Explain My Surprise: Learning Efficient Long-Term Memory by predicting uncertain outcomes

Authors: Artyom Sorokin, Nazar Buzun, Leonid Pugachev, Mikhail Burtsev

NeurIPS 2022 | Conference PDF | Archive PDF | Plain Text | LLM Run Details

Reproducibility Variable Result LLM Response
Research Type Experimental 5 Supervised Learning Experiments; 6 Reinforcement Learning Experiments; Figure 2: Final performance on supervised learning tasks.

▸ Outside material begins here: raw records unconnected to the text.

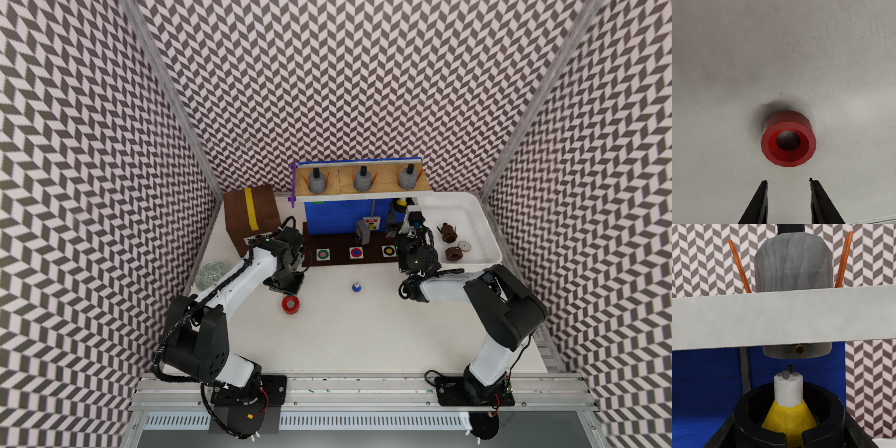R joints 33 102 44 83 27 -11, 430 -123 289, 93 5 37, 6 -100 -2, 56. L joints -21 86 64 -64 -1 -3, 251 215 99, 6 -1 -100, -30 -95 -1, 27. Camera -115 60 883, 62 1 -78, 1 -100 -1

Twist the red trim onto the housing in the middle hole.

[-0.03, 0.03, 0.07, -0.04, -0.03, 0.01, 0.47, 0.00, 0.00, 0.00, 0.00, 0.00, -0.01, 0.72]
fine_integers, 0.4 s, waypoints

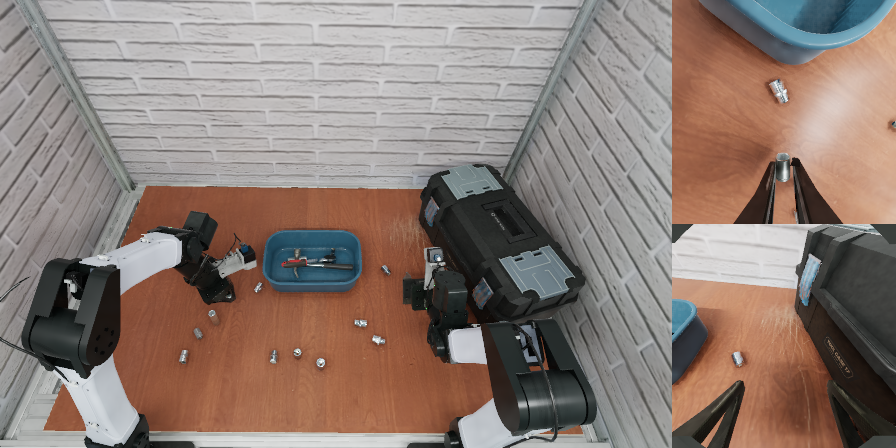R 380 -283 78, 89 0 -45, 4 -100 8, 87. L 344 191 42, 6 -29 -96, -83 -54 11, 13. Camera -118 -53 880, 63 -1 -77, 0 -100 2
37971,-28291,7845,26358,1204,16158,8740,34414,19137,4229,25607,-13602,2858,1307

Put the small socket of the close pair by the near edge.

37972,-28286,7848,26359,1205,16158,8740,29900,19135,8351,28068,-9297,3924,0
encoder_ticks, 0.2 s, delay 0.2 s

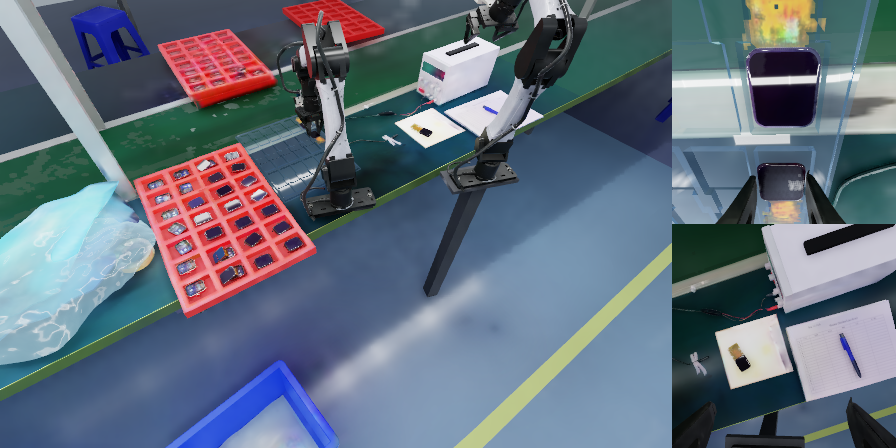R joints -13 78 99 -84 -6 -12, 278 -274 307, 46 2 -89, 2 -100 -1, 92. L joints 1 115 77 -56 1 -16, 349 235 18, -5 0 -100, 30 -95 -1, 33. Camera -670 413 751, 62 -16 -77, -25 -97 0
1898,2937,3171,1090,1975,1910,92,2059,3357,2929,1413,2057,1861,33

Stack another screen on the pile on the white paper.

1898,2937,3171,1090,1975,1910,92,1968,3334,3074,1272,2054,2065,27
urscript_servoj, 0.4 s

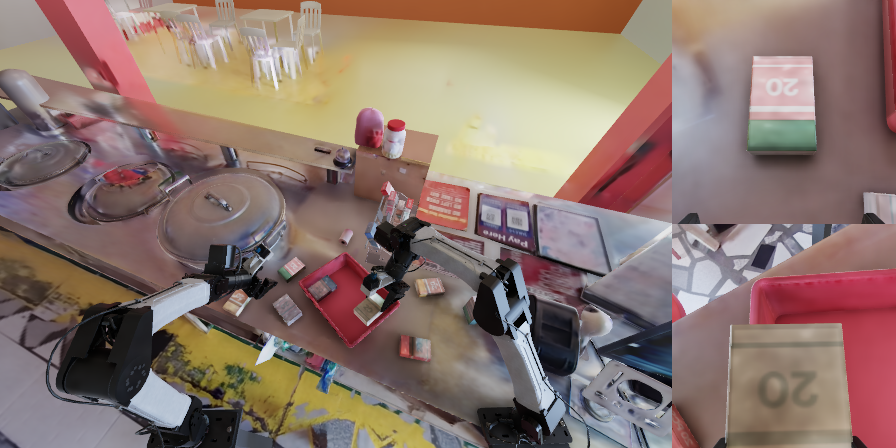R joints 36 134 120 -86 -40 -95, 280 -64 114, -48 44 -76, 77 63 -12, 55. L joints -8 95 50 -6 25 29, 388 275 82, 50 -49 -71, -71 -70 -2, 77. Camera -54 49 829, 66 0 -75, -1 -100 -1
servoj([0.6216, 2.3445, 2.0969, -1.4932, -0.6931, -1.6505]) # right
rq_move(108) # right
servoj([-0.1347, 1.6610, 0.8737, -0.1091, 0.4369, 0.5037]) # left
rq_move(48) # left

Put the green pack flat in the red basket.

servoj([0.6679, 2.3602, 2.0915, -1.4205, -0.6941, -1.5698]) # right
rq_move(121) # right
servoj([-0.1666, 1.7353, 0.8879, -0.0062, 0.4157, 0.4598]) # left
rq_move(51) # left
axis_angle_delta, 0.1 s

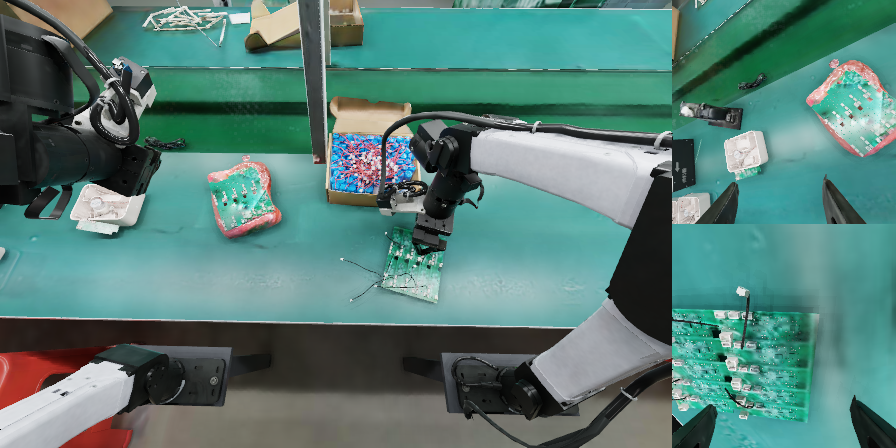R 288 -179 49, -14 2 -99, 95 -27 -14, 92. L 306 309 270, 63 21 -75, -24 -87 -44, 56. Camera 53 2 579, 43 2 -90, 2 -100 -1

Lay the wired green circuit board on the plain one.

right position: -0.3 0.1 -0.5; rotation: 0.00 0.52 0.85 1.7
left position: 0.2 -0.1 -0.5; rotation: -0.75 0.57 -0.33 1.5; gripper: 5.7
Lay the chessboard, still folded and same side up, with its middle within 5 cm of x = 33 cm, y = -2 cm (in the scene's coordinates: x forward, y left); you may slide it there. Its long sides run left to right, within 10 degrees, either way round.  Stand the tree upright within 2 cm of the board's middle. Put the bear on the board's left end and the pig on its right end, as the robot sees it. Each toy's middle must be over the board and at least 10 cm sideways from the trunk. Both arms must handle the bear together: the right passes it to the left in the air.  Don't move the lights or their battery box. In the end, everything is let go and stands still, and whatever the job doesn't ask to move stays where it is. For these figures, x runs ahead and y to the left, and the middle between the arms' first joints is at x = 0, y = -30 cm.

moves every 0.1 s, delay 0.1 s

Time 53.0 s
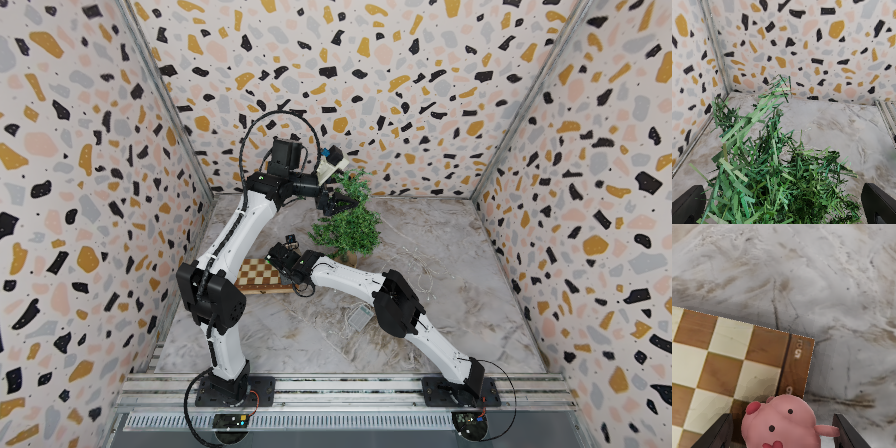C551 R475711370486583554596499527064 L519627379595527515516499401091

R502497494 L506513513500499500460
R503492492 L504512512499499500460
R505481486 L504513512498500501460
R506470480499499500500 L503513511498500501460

Researcher Affiliation Academia Artyom Sorokin AIRI, MIPT Moscow, Russia asorokin@airi.net; Nazar Buzun AIRI Moscow, Russia buzun@airi.net; Leonid Pugachev MIPT Dolgoprudny, Russia puleon@mail.ru; Mikhail Burtsev AIRI, MIPT Moscow, Russia burtsev@airi.net
Pseudocode Yes A pseudocode for RNN Mem UP training is shown in Appendix G.
Open Source Code Yes For more information you can look at our implementation (link in Appendix E). The second version is also implemented in the code (link in Appendix E).

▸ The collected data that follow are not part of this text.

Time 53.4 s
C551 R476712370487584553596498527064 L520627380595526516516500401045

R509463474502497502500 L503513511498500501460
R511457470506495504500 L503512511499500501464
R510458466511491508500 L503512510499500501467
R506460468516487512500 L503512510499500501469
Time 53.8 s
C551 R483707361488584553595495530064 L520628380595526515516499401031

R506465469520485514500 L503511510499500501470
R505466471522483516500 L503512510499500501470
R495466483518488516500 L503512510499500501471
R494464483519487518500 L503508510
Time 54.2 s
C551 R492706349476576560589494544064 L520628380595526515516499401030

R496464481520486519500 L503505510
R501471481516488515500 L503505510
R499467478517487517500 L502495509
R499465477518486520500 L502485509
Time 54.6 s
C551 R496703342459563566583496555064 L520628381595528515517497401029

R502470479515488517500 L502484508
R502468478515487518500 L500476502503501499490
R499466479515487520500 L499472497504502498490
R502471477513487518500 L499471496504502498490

Open Datasets Yes For evaluation and comparison of our method we use four tasks: Copy [40], Scattered copy, Add [2] and permuted sequential MNIST (p MNIST) [41].
Dataset Splits No The paper specifies training and test dataset sizes (e.g., 'For Copy, Scattered copy and Add tasks train and test datasets have sizes 10K and 1K, for p MNIST 60K and 10K'), but it does not explicitly provide details about a separate validation split or its size/percentage.
Hardware Specification No The paper mentions 'GPU RAM' limitations for a baseline model ('it didn t fit into our GPU RAM') but does not provide specific details on the GPU models, CPU, or other hardware used for running their own experiments.
Software Dependencies No The paper mentions software like 'pytorch library' and 'RLPyt library [46]' but does not provide specific version numbers for these or any other software dependencies.
Experiment Setup Yes In the majority of supervised learning experiments we set rollout length r between 10 and 60 steps. In all Reinforcement Learning experiments r = 1, i.e. recurrent memory is trained without actually using backpropagation through time. In All Experiments gθ is a simple LSTM network with additional input encoder. The encoder E rnn consists of a single fully-connected layer followed by two LSTM-layers with 128 hidden units and dropout probability 0.1. In the Add Task the model is trained with MSE loss... For Mem UP we use the discounted future reward with γ = 0.8 as a prediction target. The memory module gθ is trained with the rollout length of 1 step. In Vizdoom-Two-Colors we set number of targets K = 3.